Brightwriter also you can reverse direction on it
If the starter winding is out or the centrifugal switch is non-functional, you can hand-spin a single-phase motor and it will run both ways. We had a bench grinder with a failed "cent" switch that would have sent power to the start winding. I put a momentary-contact switch in the start circuit, and then at the moment I would turn on the grinder I would push the added switch until it got up to speed, and then let that switch go and all was well! It we didn't hit that switch the motor would howl and not turn. If I hand-spun the grinder wheel backward and then did the other steps before it stopped drifting backward it would run in the wrong direction! Also, if I am not mistaken, the 3-pase motor was invented first, and it was supposedly a battle to make an effective single-phase motor after that.
Been studying for an upcoming test and needed some refresher material. You explain the material beautifully. Definitely have a knack for explaining complex processes in a simplified manner.
Thanks for the professional breaking down of information to simple yet informative points. It's great to have instructors like you.
Very good very clear explanation, l have been looking at this stuff for years and for some reason for me it just takes one mind and l know......yippee....what a life ...does it ever puzzle you why we have to search for so long before we find the right answer ....why can't we get it straight away
4:18 Why did the electrons stop in lines 1 and 2 even with the magnet rotating?
@@mikeymcmikeface5599 i dont think it does becuz only one line will ever be perpendicular to the magnet every time it rotates while the other two will be parrallel to the magnet
Errata: At 0:40, the sine waves are 60 degrees apart, but they should be 120. Magnets do not attract or repulse electrons. Varying magnetic fields cause electrons to experience a perpendicular force, which is why you need coils in a generator and motor, straight wires would not work properly...
Simple , Easy , Concise , Thoughtful .
Thanks
thanks for this. I'm a recruiter and working with construction and 3 phase power is a huge plus for what I'm hiring for. Your videos do a great job explaining this to a layperson w/o the background.
you don't want a lay person without the background working on 3 phase, lol, lmfao, pmsl and ha ha. not unless you have a good Hoover to clean up the little pile of dust that will be left where he once stood 💥😵🌬💨👋
this is the best explanation I have watched so far
Practically all automotive alternators are three phase, when rectified, the ripple voltage was less that 8%, single phase is 100%, no need for huge capacitors. Ideal in plants when AC had to be converted to DC. Three phase motors were very efficient. Three phases 120 degrees apart inherently generated a rotating field, without capacitors so motors could be made much smaller. Wish we had three phase in our homes especially for air and refrigeration compressors and fans.

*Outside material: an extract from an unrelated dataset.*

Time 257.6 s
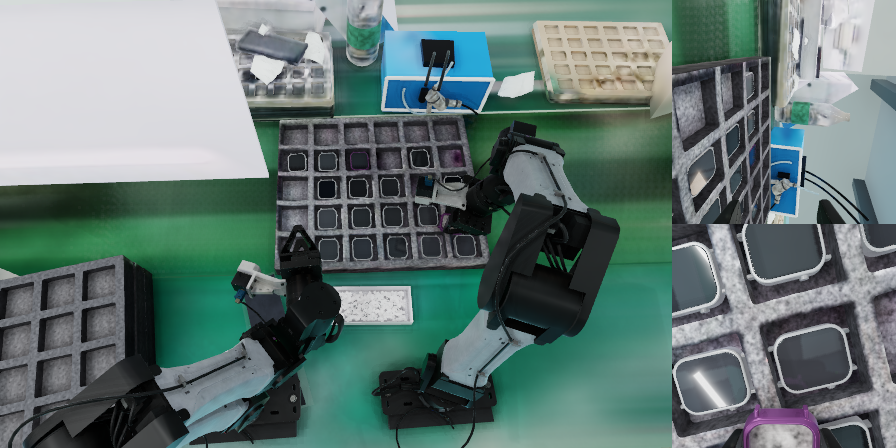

for people who might don't understand this comment but will understand after this reply:
1 phase ac motors are actually 2 phase, since 1 phase would be impossible to synchronize. in order to get 2 phase from 1 phase, you would need a capacitor
2 phase electricity has a sine wave with 90 degrees offset from the first
Super video. The detailed graphics and annotations are really helpful
This is one of the best explanations/animations I've seen.
Kevin Butler
Woow. This is absolutely superb explanation. But why have you switched off the save button
How do I turn the save button on?
You suggest that electrons are attracted / distracted by a magnetic field. That's wrong.
It's the changing magnetic field that causes an electric voltage in the coils.
Lenz law, basic electromagnetism.
The waveforms at 4:50 and 5:25 look totally different. Why is the first one asymmetrical, as if the waves are grouped together? Just a crappy animation?
9 out of 10 comments are praising this video's claptrap. Unbelievable.
I was thinking the same thing. Anyways, most modern three phase industrial motors are induction and controlled by some kind of VFD.
@@joshbachman7706 indeed Industrial inverter drives are brilliant for matching speed matching ramps or current limit I have fitted thousands from 0.05kW up to 3000kW fun days.
At trade school 40 years ago we studied the GM delcotron alternator.. the study materials called it the six sweeps of the alternator... which btw are all three phase... great video!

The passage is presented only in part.